Le mécanisme principal du système de crédit social est constitué de listes noires et de listes rouges nationales. Chaque agence de régulation a été invitée à dresser un palmarès de ses pires contrevenants, des entreprises et des individus qui ont violé des réglementations sectorielles préexistantes. Les listes rouges sont exactement le contraire : ce sont des listes d’entreprises et de personnes qui ont été particulièrement respectueuses de la réglementation.
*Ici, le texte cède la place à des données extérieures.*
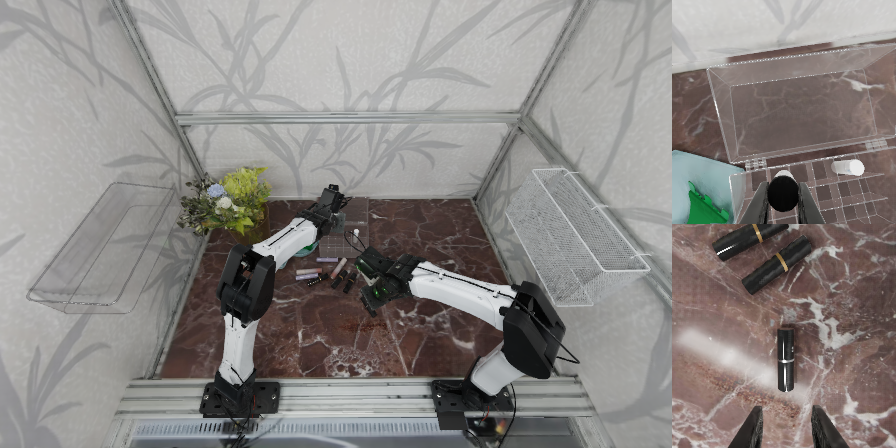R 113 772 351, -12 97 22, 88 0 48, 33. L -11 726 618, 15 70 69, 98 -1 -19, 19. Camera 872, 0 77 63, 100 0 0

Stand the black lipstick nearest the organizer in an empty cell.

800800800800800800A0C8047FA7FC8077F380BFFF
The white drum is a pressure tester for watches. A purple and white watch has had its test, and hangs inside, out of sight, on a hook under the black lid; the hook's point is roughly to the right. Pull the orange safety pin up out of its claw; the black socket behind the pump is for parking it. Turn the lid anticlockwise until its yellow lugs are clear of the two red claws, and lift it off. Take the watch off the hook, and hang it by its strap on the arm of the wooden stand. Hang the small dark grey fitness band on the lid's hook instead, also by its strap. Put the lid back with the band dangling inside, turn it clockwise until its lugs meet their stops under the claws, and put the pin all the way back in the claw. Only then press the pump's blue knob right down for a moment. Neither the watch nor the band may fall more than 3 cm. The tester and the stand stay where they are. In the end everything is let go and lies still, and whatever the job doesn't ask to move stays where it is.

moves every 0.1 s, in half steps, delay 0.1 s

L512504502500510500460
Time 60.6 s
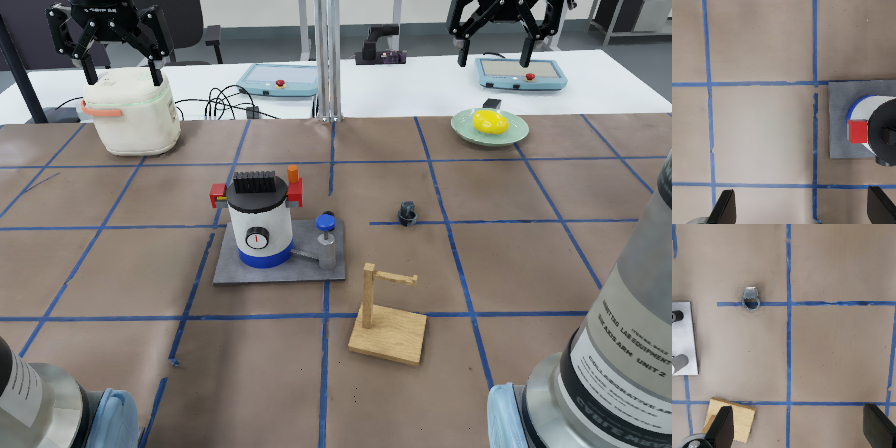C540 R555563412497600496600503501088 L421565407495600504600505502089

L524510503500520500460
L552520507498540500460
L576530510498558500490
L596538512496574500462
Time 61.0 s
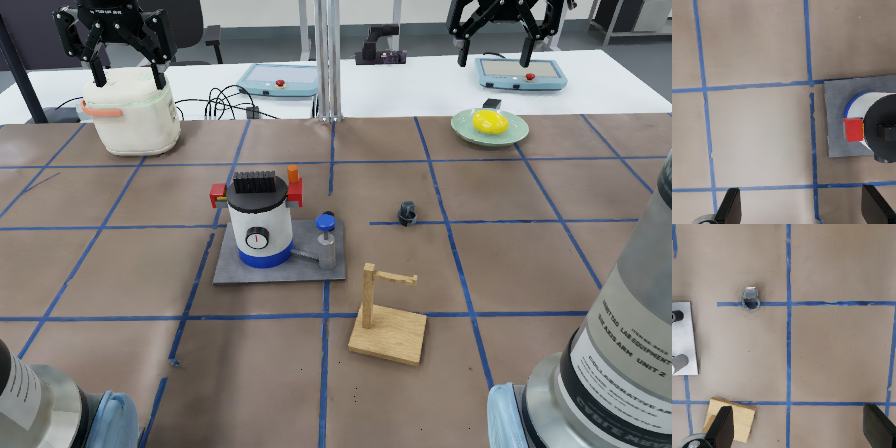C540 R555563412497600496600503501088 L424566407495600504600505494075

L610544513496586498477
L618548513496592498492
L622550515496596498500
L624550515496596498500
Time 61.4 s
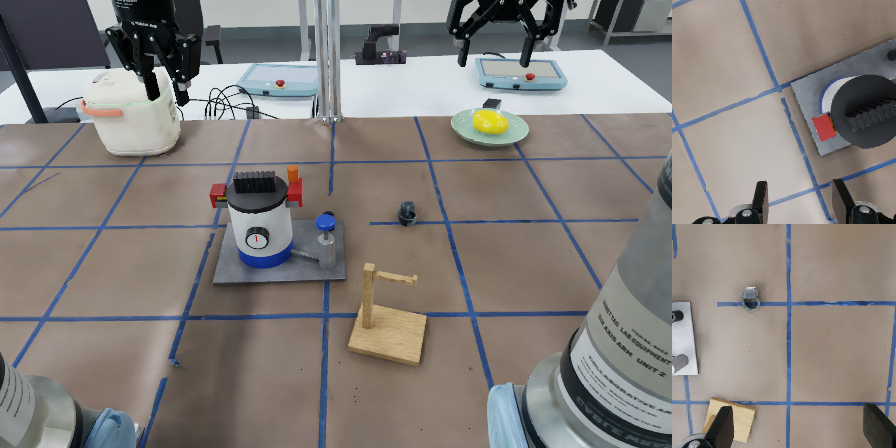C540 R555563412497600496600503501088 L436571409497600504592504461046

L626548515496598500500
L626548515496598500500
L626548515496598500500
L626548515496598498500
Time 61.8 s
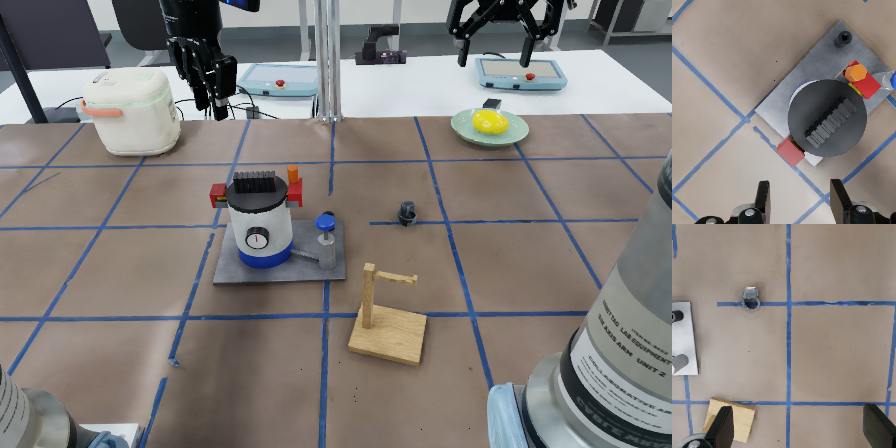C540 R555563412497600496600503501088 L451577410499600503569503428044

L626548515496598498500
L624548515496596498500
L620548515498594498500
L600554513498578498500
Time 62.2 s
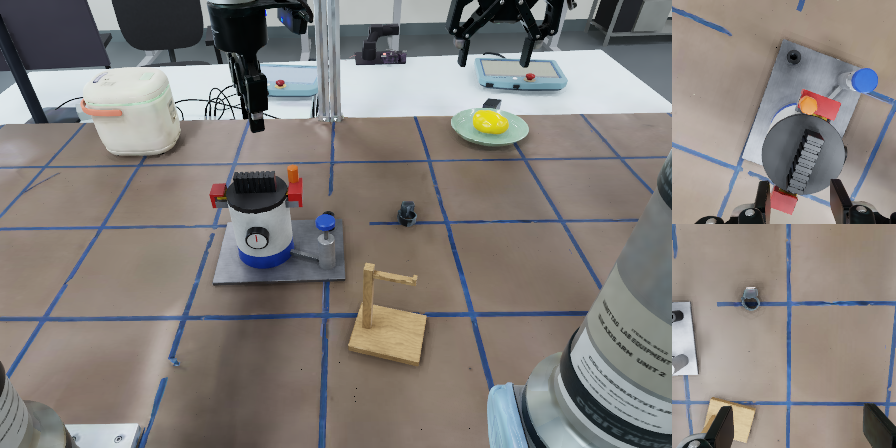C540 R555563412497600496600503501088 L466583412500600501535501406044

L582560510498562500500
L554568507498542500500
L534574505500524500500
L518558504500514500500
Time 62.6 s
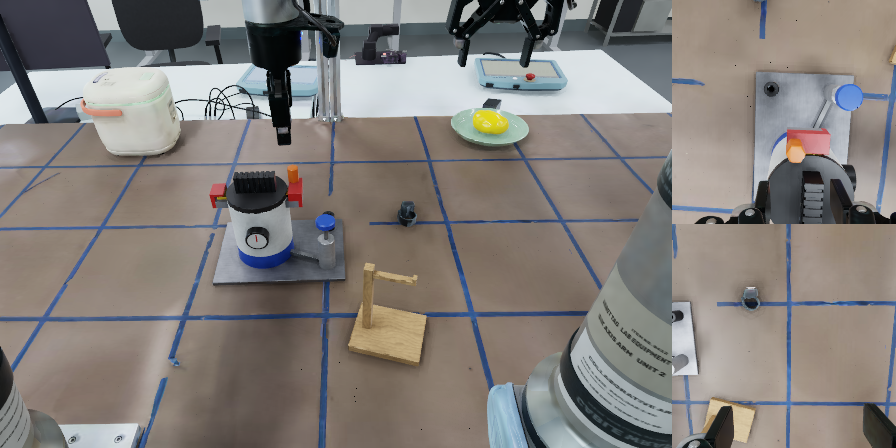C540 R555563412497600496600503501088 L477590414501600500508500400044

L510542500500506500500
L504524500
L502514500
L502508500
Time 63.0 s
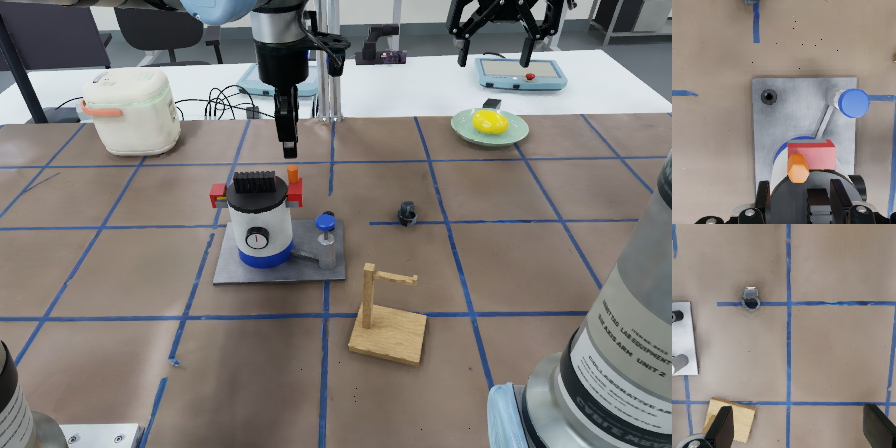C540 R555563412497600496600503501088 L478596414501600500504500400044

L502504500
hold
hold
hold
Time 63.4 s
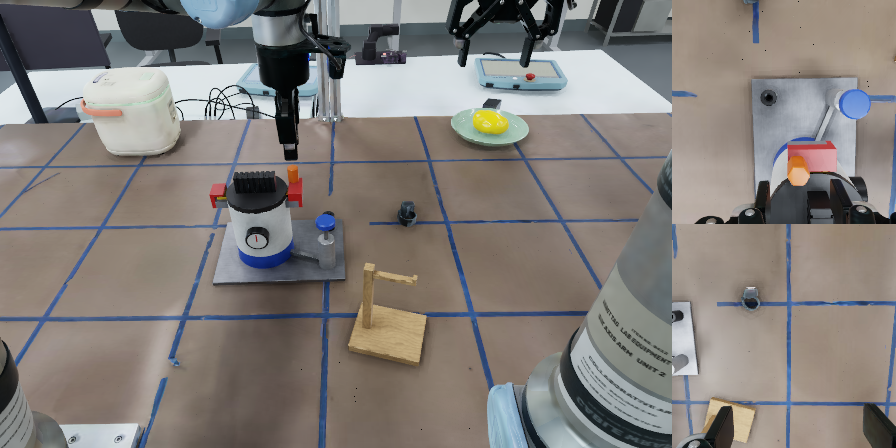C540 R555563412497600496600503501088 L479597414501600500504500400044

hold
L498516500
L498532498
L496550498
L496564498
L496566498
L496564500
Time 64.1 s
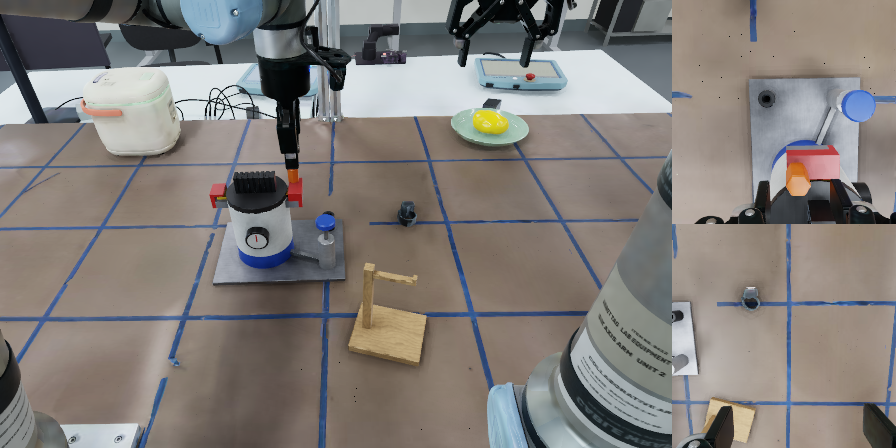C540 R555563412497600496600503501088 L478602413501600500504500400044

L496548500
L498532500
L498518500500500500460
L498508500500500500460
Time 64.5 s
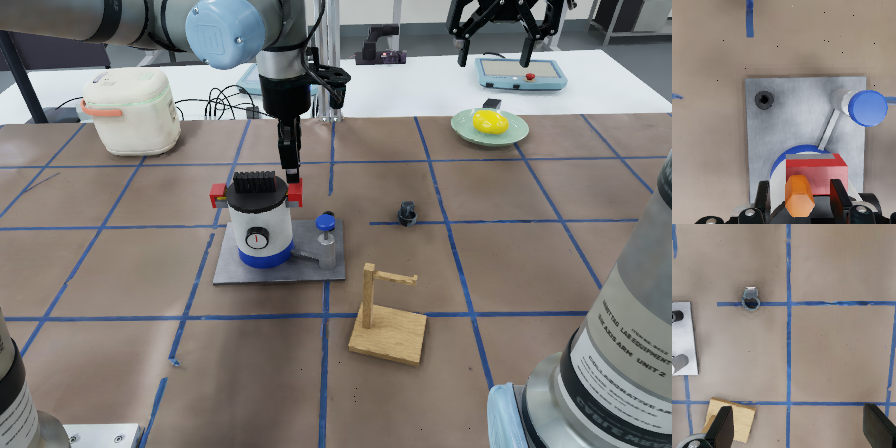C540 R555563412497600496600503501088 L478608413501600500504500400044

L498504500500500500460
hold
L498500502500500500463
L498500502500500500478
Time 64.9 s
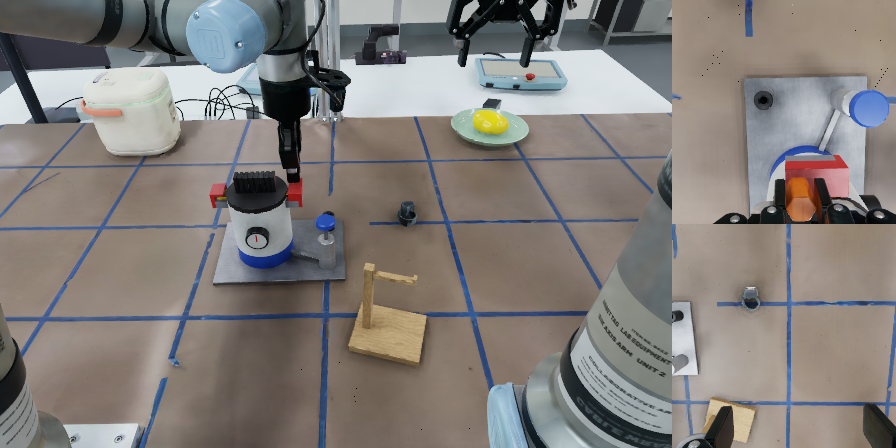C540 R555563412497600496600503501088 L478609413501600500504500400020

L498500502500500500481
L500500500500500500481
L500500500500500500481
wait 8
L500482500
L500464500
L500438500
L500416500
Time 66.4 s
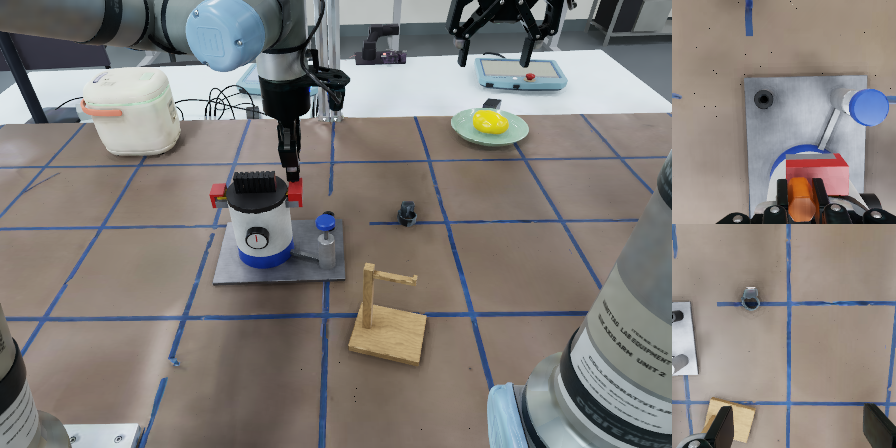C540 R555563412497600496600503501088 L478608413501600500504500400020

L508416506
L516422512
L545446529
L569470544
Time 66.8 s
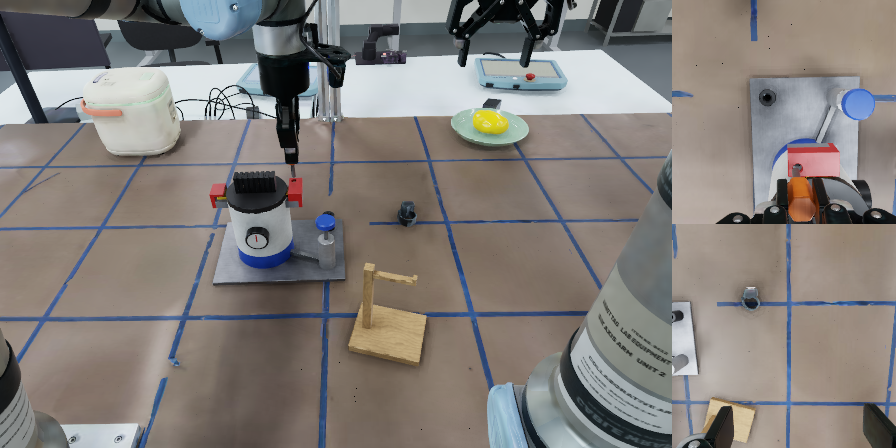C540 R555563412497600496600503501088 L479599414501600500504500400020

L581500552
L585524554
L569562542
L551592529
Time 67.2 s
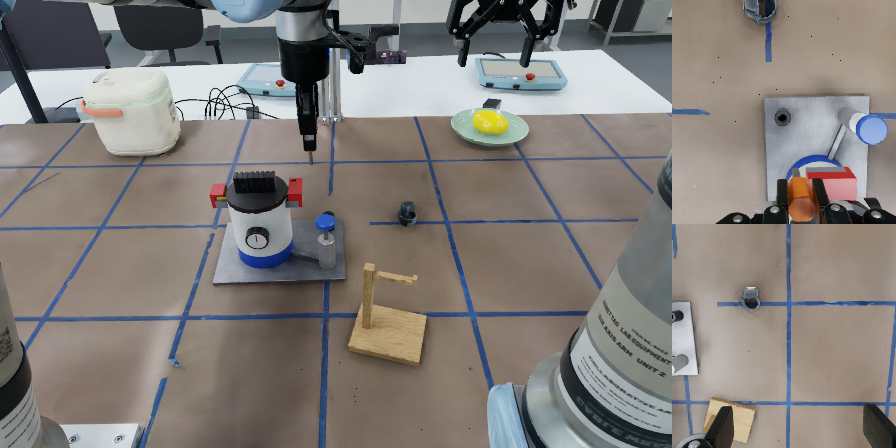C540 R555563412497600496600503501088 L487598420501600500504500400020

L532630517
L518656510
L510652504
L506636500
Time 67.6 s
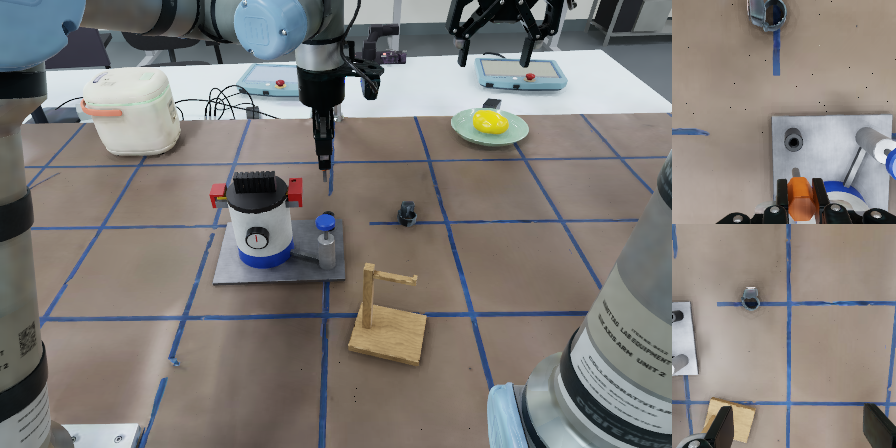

Ces archives ont ensuite été rendues publiques sur un site web centralisé, appelé China Credit, où chacun peut les consulter.

Les chercheurs chinois en droit s’inquiètent notamment d’une de ces bases de données : La Cour populaire suprême tient une liste noire des personnes qui, selon le gouvernement, n’ont pas respecté les décisions de justice, par exemple en ne payant pas les amendes, mais aussi des choses comme le fait de ne pas s’excuser officiellement auprès d’une personne qu’on juge avoir fait du tort. Le fait de figurer sur cette liste noire est désormais assorti de sanctions sévères. Vous pourriez ne pas être en mesure d’acheter des billets de train à grande vitesse, de prendre l’avion ou d’envoyer vos enfants dans une école privée. Plus de 13 millions de personnes figuraient sur la liste en mars, selon les rapports de l’État, et le gouvernement a interdit l’achat de plus de 20 millions de billets d’avion.

À l’approche de l’échéance de 2020, le système de crédit social chinois est encore largement en développement. Cependant, certains signes indiquent que le système pourrait bientôt intégrer davantage de formes de collecte de données. Par exemple, selon M. Chen, le site web du Crédit social chinois encourage déjà les utilisateurs à se connecter en scannant leur visage, bien que ce ne soit pas obligatoire.